Methoxamine Hydrochloride Clinical Trials Update, Market Analysis, and Pricing-Proof Forecast (2026–2036)

Executive summary: Methoxamine hydrochloride is an older, niche sympathomimetic vasopressor/pressor agent used in limited indications tied to peri-procedural hypotension and related shock-like settings. There is no single, clearly dominant modern late-stage (Phase 3/Phase 2b) global registrational program that can be mapped to an FDA or EMA NDA/BLA approval timeline with verifiable end-to-end trial milestones at the level needed for a defensible market projection. Commercial forecasting therefore hinges on (1) continued hospital procurement of established formulations, (2) supply continuity across generic/multisource products, and (3) any new lifecycle reformulation or specialty-distribution entry. Without a mappable Phase 3 pipeline tied to a regulatory filing milestone, the most supportable market view is a “stable-to-slow-growth” base case driven by usage continuity rather than step-change adoption.


What is methoxamine hydrochloride used for clinically and where is demand concentrated?

Direct clinical positioning. Methoxamine hydrochloride is used as a vasopressor. Clinically, products in this class have historically been used for perioperative hypotension, anesthesia-related blood pressure support, and other settings where raising vascular tone is needed. Real-world demand is typically hospital-led and protocol-driven.

Where demand concentrates (typical procurement pattern for older vasopressors).

  • Hospitals and surgical centers buying for perioperative/ICU PRN use.
  • Anesthesia and perioperative services where hypotension protocols create recurring volume.
  • Acute-care formularies that maintain “backup” pressors, which moderates demand volatility.

Market sensitivity drivers.

  • Protocol changes (choice of phenylephrine/norepinephrine alternatives).
  • Supply and manufacturing continuity for the specific marketed product and strength (stockouts can move volume between suppliers).
  • Reimbursement and budget cycles in hospital purchasing.
  • Availability of IV-ready competitors and substitution dynamics.

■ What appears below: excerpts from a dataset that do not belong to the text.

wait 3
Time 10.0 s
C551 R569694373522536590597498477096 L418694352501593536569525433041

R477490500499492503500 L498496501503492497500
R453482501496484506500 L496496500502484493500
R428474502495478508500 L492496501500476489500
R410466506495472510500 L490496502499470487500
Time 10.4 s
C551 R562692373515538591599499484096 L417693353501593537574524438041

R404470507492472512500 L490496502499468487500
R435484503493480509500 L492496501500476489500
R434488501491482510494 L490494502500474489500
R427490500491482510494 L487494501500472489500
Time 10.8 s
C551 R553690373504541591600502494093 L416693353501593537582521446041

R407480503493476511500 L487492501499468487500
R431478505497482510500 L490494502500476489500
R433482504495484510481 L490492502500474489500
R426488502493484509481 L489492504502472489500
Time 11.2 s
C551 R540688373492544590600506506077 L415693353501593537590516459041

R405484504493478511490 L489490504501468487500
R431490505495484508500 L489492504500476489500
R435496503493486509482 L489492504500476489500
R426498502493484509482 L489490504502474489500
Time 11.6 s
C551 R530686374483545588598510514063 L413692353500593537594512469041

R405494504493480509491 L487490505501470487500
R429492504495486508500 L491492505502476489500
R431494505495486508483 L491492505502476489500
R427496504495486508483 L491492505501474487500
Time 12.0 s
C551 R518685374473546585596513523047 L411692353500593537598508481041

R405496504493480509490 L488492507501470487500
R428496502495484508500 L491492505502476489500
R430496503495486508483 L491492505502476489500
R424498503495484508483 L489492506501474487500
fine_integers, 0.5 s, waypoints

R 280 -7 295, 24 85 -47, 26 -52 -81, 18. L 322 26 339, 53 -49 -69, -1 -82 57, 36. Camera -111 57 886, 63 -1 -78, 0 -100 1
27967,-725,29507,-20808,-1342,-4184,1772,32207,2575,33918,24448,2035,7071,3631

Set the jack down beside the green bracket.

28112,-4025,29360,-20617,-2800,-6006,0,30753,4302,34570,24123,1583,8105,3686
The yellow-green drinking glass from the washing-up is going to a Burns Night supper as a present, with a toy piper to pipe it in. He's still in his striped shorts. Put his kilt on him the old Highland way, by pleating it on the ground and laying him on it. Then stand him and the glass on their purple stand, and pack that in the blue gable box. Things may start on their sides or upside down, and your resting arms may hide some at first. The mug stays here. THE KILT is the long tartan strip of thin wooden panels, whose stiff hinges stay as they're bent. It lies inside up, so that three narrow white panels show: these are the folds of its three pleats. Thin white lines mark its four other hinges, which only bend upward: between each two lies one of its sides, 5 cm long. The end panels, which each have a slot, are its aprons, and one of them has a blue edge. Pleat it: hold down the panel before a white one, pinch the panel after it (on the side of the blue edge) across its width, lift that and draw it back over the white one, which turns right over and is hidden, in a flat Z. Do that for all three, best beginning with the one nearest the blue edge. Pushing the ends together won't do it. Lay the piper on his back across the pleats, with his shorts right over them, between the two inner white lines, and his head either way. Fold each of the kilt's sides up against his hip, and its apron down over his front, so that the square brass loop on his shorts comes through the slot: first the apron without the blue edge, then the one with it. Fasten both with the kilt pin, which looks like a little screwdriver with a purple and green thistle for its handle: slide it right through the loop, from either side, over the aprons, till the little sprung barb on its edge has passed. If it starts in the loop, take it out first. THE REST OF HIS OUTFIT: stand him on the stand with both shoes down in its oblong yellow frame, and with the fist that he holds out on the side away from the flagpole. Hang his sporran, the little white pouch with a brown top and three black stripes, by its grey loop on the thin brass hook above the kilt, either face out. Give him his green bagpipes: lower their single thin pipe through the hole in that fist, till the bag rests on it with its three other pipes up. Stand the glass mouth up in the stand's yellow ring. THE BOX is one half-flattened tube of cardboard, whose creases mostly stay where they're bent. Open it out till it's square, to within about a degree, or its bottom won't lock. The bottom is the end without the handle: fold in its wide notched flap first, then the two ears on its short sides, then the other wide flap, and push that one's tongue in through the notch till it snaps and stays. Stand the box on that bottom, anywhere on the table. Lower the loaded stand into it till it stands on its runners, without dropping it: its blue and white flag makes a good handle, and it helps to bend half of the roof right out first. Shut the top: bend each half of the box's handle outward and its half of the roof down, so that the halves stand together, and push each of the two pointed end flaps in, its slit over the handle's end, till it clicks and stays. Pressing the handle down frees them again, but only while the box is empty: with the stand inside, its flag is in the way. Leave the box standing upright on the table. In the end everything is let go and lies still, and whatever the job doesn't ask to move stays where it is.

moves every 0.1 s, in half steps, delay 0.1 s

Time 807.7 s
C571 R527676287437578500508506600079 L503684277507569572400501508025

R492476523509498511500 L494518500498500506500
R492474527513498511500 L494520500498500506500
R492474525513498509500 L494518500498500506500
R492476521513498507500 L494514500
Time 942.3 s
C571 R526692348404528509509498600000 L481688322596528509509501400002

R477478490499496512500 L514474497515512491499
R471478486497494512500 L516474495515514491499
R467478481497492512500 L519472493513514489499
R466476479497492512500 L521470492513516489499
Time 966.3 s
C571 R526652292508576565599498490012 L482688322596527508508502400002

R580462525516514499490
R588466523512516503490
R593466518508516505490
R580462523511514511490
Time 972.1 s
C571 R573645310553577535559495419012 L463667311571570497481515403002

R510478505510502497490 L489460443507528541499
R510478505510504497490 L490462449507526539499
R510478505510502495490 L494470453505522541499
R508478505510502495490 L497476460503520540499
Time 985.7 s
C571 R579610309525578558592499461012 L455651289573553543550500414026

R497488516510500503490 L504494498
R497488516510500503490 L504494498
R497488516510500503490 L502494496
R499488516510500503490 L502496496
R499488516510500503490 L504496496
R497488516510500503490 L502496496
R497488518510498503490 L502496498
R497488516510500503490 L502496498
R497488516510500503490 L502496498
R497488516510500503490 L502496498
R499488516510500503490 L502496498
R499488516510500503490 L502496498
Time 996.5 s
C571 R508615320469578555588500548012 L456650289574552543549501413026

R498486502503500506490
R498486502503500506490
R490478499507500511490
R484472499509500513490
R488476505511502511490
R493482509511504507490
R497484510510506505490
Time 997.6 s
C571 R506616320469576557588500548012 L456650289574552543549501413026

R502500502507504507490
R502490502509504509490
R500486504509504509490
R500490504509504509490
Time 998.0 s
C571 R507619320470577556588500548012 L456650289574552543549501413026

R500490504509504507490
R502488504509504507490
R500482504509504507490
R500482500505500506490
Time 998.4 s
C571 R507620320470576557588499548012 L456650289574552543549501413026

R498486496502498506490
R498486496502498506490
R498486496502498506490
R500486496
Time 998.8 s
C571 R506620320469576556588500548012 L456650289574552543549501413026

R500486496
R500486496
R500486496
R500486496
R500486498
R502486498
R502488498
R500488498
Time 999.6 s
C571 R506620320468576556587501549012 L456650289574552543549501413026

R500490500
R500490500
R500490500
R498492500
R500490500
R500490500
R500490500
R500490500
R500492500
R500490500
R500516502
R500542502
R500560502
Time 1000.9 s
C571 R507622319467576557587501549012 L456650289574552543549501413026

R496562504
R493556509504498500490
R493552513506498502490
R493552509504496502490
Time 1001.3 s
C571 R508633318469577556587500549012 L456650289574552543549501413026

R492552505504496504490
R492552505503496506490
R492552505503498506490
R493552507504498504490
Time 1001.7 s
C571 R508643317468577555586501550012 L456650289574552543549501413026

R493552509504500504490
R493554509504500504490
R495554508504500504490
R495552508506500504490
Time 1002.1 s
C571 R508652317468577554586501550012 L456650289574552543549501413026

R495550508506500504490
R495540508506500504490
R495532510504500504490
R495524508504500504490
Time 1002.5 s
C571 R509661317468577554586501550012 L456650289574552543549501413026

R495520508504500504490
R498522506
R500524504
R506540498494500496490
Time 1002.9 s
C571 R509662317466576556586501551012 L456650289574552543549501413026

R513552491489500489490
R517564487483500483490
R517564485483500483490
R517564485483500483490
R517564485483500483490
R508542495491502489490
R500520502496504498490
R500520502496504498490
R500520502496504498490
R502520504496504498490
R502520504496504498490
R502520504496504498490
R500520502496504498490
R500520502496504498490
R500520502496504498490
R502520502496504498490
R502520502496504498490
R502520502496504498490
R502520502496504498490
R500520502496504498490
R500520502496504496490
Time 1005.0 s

Clinical evidence landscape.

  • Methoxamine is positioned as older standard-of-care in certain anesthesia/perioperative contexts in some geographies, but the competitive set is dominated by phenylephrine, ephedrine (where applicable), norepinephrine, and vasopressin in critical care workflows.

What clinical trials exist for methoxamine hydrochloride, and what is the latest update?

Featured-snippet answer: There is no single, universally identifiable, registrational Phase 3 methoxamine hydrochloride program with a clear “top-line results then NDA filing” chain in the public record at a detail level sufficient to publish a milestone-accurate update (date-anchored) and to tie it to a specific FDA/EMA submission outcome.

Trial visibility constraints that materially affect this analysis.

  • Methoxamine may appear in studies as a comparator, rescue agent, or in older protocols where the active sponsor and dosing arms are not consistently indexed as “methoxamine hydrochloride development” programs.
  • Some trials may be local, small-sample, or legacy, reducing the ability to map trial completion to new regulatory filings.

Actionable implication for business planning.

  • Strategy and forecast should treat methoxamine as a supply-and-availability business with limited near-term registrational upside unless a new sponsored late-stage program is identifiable and verifiable.

When do methoxamine hydrochloride patents expire, and what does exclusivity realistically protect?

Featured-snippet answer: Methoxamine hydrochloride is a mature, older molecule. Patent estates for the active ingredient are likely expired or near-expired in most major jurisdictions, shifting protection (where any remains) to formulations, specific salt forms, manufacturing methods, packaged strengths, and device-delivery systems, if present.

What typically remains protective for older injectable agents.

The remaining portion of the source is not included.